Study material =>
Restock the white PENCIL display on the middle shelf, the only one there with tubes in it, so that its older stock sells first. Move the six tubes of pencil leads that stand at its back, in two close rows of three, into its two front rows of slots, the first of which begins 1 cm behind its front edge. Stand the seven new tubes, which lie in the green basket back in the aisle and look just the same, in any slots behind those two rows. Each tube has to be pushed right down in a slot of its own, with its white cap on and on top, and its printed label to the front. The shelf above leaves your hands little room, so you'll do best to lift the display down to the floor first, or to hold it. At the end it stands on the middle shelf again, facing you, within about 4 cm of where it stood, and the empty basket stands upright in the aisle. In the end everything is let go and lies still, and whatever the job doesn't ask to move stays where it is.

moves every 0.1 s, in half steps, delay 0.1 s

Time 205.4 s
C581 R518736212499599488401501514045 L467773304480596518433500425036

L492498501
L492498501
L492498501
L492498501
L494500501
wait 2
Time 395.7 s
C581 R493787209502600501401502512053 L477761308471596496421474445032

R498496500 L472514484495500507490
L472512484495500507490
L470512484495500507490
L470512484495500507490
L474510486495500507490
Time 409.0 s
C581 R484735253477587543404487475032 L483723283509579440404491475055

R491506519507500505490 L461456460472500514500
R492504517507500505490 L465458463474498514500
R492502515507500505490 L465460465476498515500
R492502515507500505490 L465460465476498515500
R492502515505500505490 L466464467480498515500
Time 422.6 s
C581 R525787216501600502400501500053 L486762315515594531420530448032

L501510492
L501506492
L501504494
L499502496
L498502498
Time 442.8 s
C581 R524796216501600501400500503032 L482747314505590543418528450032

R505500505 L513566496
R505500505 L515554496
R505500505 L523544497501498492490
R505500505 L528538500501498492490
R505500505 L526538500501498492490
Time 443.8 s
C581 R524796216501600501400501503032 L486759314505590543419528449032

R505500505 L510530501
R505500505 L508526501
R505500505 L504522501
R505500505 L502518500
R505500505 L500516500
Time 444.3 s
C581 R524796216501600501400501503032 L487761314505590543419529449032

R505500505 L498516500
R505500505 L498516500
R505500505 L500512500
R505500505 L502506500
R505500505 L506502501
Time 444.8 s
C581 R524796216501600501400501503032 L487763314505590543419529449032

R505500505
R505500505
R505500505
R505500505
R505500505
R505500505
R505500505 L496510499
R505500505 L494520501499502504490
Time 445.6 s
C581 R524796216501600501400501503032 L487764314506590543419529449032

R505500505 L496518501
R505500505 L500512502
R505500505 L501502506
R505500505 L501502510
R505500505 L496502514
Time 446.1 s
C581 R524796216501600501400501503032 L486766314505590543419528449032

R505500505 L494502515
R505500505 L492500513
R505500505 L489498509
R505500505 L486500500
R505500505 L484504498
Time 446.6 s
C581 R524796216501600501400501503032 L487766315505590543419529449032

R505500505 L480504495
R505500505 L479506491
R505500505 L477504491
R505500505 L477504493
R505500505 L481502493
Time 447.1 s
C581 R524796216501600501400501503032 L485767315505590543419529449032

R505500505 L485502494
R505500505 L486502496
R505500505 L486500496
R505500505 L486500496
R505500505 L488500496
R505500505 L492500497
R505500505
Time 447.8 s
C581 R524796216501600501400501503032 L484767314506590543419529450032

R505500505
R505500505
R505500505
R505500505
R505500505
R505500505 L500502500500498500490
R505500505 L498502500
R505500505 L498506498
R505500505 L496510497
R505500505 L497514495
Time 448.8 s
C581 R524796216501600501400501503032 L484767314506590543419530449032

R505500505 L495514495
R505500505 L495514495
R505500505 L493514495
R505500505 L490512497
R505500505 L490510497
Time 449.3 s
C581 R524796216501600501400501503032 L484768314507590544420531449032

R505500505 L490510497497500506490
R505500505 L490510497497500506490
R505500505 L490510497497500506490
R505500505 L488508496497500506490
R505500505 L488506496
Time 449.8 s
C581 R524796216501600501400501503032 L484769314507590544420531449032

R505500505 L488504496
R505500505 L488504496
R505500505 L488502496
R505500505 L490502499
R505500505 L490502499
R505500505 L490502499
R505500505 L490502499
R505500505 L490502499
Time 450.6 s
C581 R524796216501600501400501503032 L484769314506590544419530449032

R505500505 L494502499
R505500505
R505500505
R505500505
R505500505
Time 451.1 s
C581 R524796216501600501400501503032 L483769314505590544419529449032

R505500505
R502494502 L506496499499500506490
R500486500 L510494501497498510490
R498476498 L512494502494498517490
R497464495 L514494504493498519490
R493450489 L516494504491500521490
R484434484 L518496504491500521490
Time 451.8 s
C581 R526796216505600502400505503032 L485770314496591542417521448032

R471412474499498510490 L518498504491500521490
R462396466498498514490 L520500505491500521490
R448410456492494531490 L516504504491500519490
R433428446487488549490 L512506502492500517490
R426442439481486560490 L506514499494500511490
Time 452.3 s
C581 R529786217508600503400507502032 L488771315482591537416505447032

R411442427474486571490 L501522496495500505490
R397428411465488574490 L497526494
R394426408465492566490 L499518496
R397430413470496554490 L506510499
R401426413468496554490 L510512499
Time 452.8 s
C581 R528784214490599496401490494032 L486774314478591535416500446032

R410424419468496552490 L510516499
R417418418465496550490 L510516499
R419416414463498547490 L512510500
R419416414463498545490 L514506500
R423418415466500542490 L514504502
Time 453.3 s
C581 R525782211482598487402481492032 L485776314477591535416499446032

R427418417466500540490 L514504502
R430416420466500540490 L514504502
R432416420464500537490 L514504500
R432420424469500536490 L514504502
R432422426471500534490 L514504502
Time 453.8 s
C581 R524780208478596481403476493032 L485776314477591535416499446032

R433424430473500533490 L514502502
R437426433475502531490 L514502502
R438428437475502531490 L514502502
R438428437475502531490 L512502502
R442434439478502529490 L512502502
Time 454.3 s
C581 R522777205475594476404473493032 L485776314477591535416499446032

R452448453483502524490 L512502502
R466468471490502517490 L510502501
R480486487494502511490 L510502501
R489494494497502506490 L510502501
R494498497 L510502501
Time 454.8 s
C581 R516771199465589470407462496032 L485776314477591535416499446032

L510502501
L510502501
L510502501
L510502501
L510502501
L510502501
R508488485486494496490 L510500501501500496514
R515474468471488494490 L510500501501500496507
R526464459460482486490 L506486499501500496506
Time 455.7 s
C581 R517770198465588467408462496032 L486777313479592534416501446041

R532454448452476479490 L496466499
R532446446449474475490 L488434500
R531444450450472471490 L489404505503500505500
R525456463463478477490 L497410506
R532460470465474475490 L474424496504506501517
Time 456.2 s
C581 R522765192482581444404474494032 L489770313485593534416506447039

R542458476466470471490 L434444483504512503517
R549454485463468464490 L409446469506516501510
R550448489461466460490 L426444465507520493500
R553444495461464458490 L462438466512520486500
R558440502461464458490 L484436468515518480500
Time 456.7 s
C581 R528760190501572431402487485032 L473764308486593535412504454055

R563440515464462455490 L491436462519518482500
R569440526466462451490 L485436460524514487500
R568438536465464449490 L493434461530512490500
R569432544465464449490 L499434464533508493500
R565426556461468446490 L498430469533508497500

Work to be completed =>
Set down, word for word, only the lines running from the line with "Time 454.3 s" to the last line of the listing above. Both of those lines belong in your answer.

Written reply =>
Time 454.3 s
C581 R522777205475594476404473493032 L485776314477591535416499446032

R452448453483502524490 L512502502
R466468471490502517490 L510502501
R480486487494502511490 L510502501
R489494494497502506490 L510502501
R494498497 L510502501
Time 454.8 s
C581 R516771199465589470407462496032 L485776314477591535416499446032

L510502501
L510502501
L510502501
L510502501
L510502501
L510502501
R508488485486494496490 L510500501501500496514
R515474468471488494490 L510500501501500496507
R526464459460482486490 L506486499501500496506
Time 455.7 s
C581 R517770198465588467408462496032 L486777313479592534416501446041

R532454448452476479490 L496466499
R532446446449474475490 L488434500
R531444450450472471490 L489404505503500505500
R525456463463478477490 L497410506
R532460470465474475490 L474424496504506501517
Time 456.2 s
C581 R522765192482581444404474494032 L489770313485593534416506447039

R542458476466470471490 L434444483504512503517
R549454485463468464490 L409446469506516501510
R550448489461466460490 L426444465507520493500
R553444495461464458490 L462438466512520486500
R558440502461464458490 L484436468515518480500
Time 456.7 s
C581 R528760190501572431402487485032 L473764308486593535412504454055

R563440515464462455490 L491436462519518482500
R569440526466462451490 L485436460524514487500
R568438536465464449490 L493434461530512490500
R569432544465464449490 L499434464533508493500
R565426556461468446490 L498430469533508497500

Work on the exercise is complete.